Practice Problem: Launching Things With Springs

Sorry for replying to an old comment but I'm really interested in how would this be solved without using conservation of energy? I'm just getting into calculus and I can't figure it out.

I think you are imagining an instant application of the force by the spring, but it is applied throughout the time when the spring is expanding so the acceleration should be constant.
You should imagine force is just the change of momentum, so at every instant the velocity will change accordingly

@@alwaysy5178 If we consider the hit to be perfectly elastic, it doesn't matter if spring pushes from the beginning or hits the object positioned at length of uncompressed spring, it's effectively the same. Force is applied throughout the time but it is not constant. It changes depending on the displacement at given moment, so how could acceleration then possibly be constant. Think about it, the more you want to compress the spring, the more force you need to apply and the more spring is compressed, the harder it pushes back. It pushes back with gradually decreasing force and with it, proportionally decreasing acceleration (F=ma). Calculating the velocity at 0 displacement without the law of conservation of energy requires harmonic oscillator calculus.

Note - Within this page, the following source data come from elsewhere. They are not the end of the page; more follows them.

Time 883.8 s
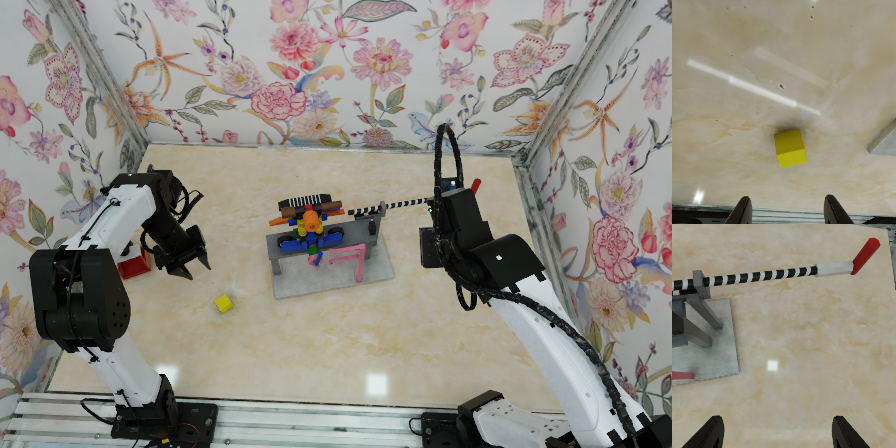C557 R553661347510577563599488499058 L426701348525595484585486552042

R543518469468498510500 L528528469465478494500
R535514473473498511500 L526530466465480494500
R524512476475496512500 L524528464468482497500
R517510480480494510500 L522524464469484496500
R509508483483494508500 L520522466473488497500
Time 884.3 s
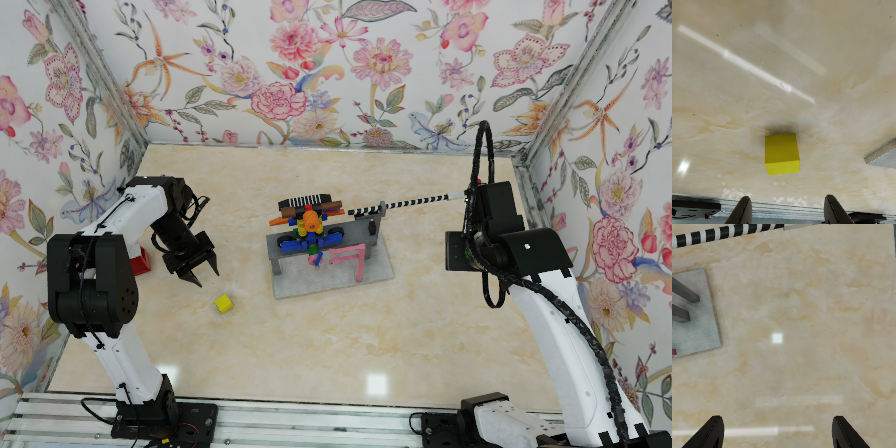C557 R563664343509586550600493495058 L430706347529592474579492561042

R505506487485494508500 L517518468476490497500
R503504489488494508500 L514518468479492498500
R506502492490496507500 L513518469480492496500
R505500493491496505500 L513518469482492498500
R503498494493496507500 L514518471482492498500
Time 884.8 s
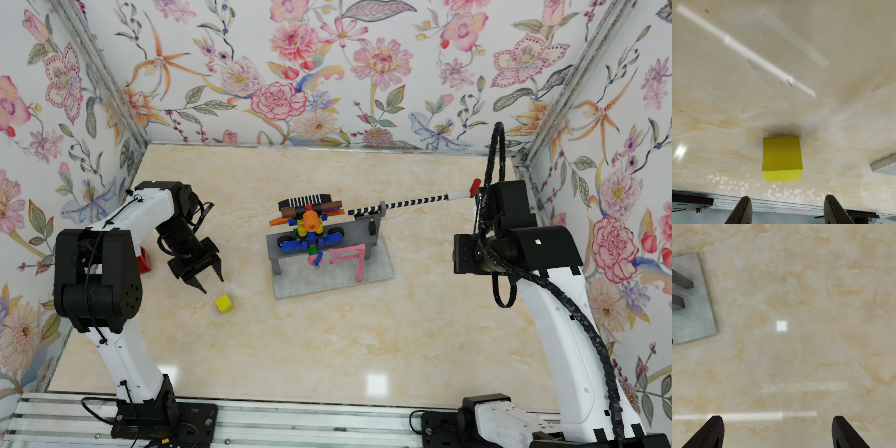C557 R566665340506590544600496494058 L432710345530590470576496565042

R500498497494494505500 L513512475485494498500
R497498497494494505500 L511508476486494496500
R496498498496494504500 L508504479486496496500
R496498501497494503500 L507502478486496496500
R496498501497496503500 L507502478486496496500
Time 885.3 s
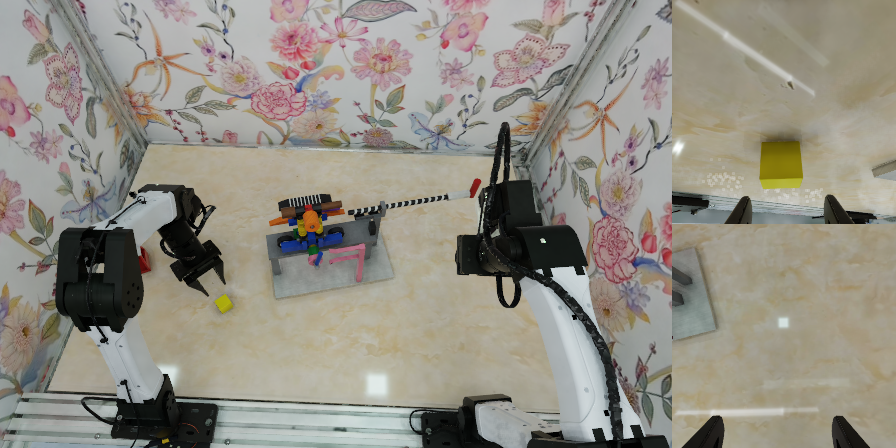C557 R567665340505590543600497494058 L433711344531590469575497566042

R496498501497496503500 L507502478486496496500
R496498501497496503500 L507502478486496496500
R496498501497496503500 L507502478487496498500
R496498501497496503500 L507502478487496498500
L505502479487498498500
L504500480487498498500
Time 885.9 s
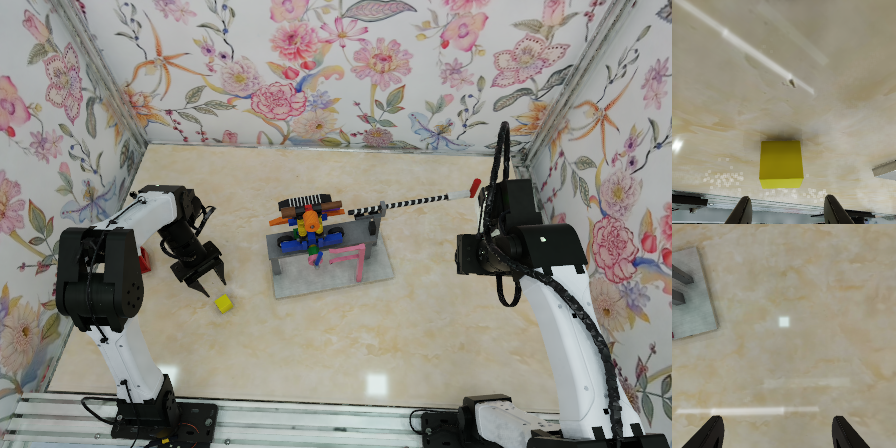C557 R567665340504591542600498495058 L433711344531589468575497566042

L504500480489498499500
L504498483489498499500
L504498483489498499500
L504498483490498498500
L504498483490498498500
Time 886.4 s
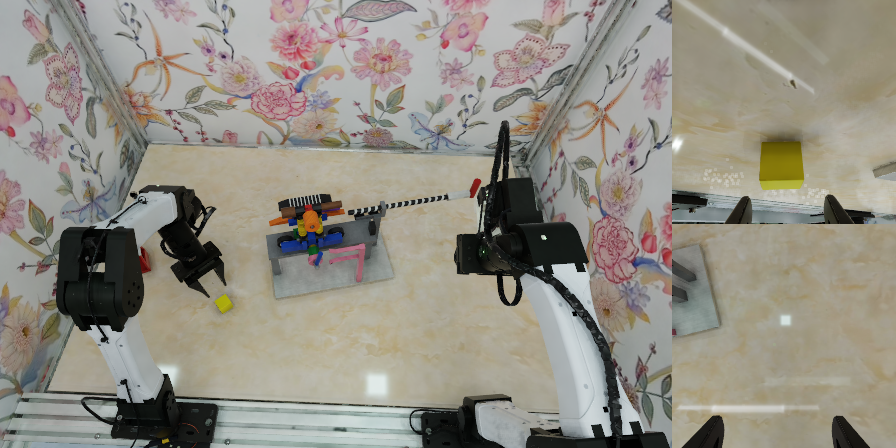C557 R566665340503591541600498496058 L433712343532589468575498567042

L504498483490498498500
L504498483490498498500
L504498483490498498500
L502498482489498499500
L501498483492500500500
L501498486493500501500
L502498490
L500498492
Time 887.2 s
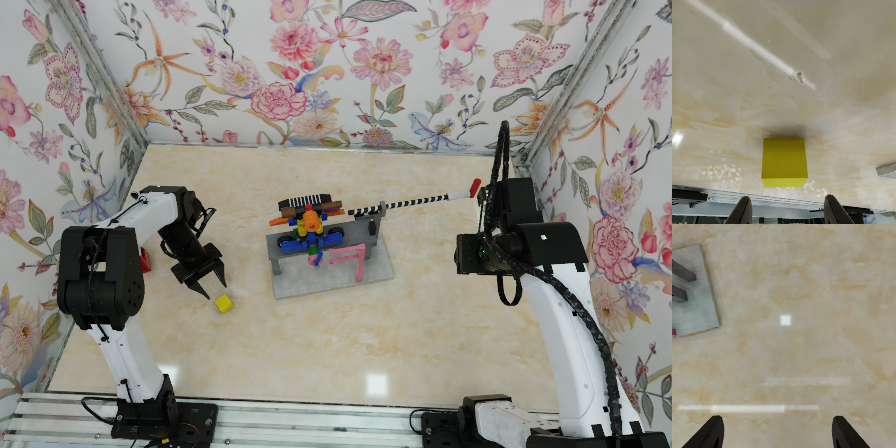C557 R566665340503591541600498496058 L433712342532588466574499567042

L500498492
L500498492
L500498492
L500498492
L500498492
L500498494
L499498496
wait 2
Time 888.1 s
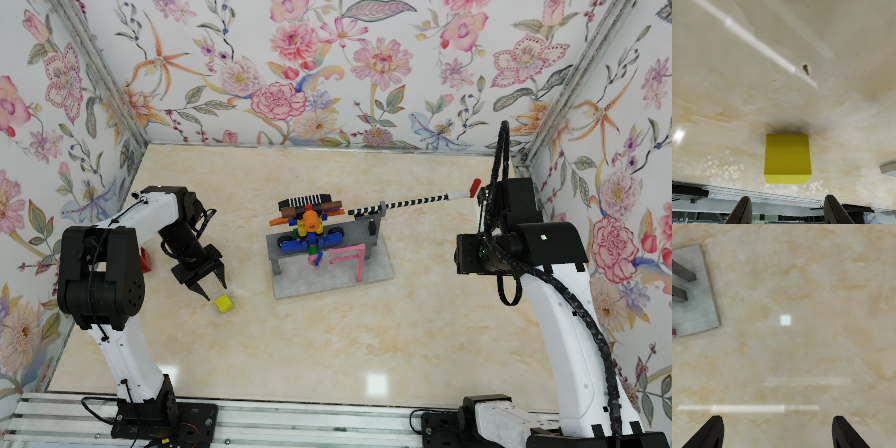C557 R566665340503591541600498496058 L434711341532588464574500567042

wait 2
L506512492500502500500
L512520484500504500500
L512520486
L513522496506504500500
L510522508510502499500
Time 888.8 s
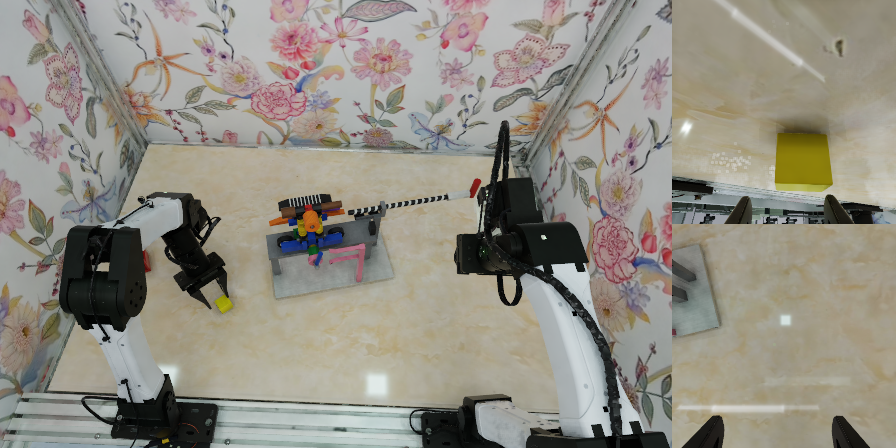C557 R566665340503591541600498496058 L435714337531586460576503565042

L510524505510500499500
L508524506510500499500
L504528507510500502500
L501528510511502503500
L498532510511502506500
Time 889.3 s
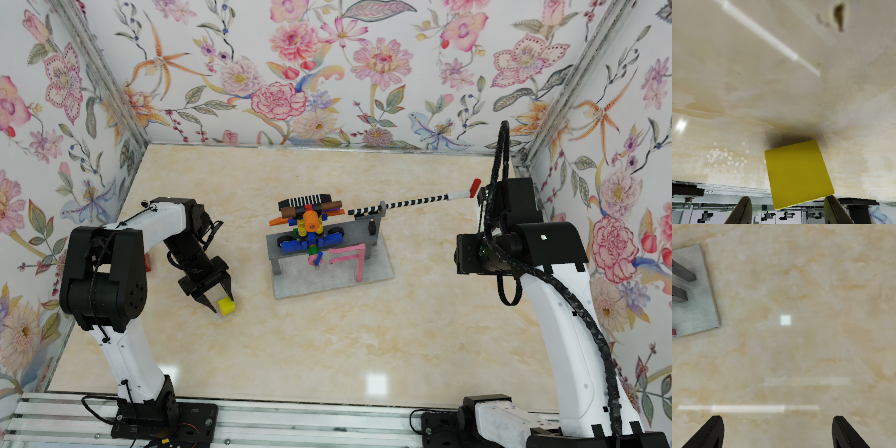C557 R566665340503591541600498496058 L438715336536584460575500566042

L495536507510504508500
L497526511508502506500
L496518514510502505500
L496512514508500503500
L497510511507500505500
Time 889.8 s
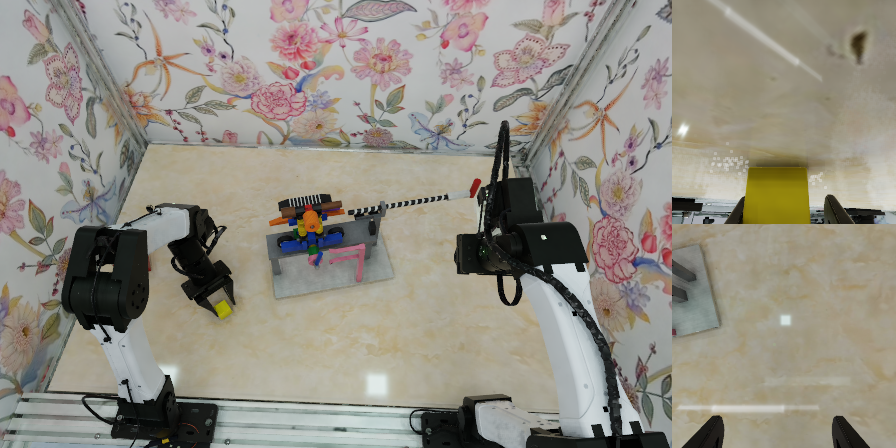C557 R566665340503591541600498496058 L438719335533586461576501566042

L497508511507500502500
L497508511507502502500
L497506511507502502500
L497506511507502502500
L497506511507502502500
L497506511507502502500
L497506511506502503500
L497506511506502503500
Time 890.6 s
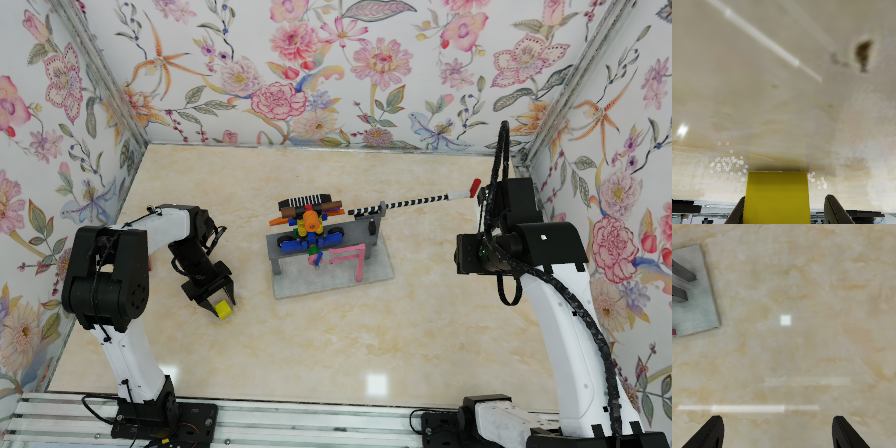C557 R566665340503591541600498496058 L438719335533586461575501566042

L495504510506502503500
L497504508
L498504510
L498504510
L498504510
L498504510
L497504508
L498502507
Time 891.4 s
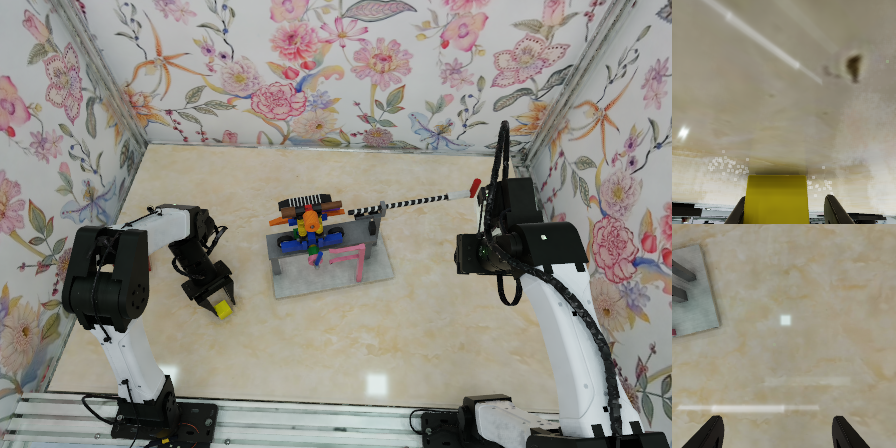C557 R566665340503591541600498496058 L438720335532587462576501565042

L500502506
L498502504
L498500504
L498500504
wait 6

@@mani225456 Condition for spring's SHM is that its displacement x is a cos graph (starts at x₀ - derivation that x is cos graph is a linear ODE or some trigonometric intuition with circular motion). Specifically the cos of θ (where θ = 2π is a full oscillation), and to adjust the cos graph for its amplitude x₀ the result is x = x₀ cos θ. To obtain its 'launch' velocity, we must determine its velocity at equilibrium or x = 0. v = dx/dt = x'(t); we can obtain a value to determine x with respect to t instead of with respect to θ using the frequency of the oscillation ω which represents the radians of oscillation per unit of time. Hence θ can be rewritten as ωt, so x = x₀ cos ωt. Derivative of x with respect to t is then (using chain rule) d/dt x₀ cos ωt = -ωx₀ sin ωt. Now solve for velocity at equilibrium x = 0.
First we need to find this spring's angular frequency ω. We know the spring obeys Hooke's Law, therefore F = -kx -> ma = -kx -> a = -kx/m. We need to find the acceleration of the spring with respect to t which is the derivative of velocity with respect to t = d/dt -ωx₀ sin ωt which, again using chain rule, yields a(t) = v'(t) = x''(t) = -ω²x₀ cos ωt. -kx/m = -ω²x₀ cos ωt; noticing that "x₀ cos ωt" is simply x with respect to t we can substitute -kx/m = -ω²x -> k/m = ω² -> ω = √(k/m). Finally we can put some numbers to this: ω = √(85.4/0.01) ≈ 92.4, so around 92 radians per second.
v at equilibrium, we know ωt = θ which is π/2 at equilibrium. Hence v = -ωx₀ sin π/2 = (-92.4)(-0.04) sin π/2 ≈ 3.70 m/s. Finally we can just use suvat equations or I guess if you really want integrate ∫ -9.81t + 3.70 from t = 0 and (using v = u + at -> 0 = 3.70 - 9.81t -> t = 0.377, as v will be 0 at the peak of its launch) t = 0.377 (x-intercept) yields approximately 0.698 meters (depends on how you rounded) above the launch point which is at 10 cm so the maximum height, final answer, is approximately 0.798 m or 79.8 cm. (not what the video has obviously as it was a completely wrong method)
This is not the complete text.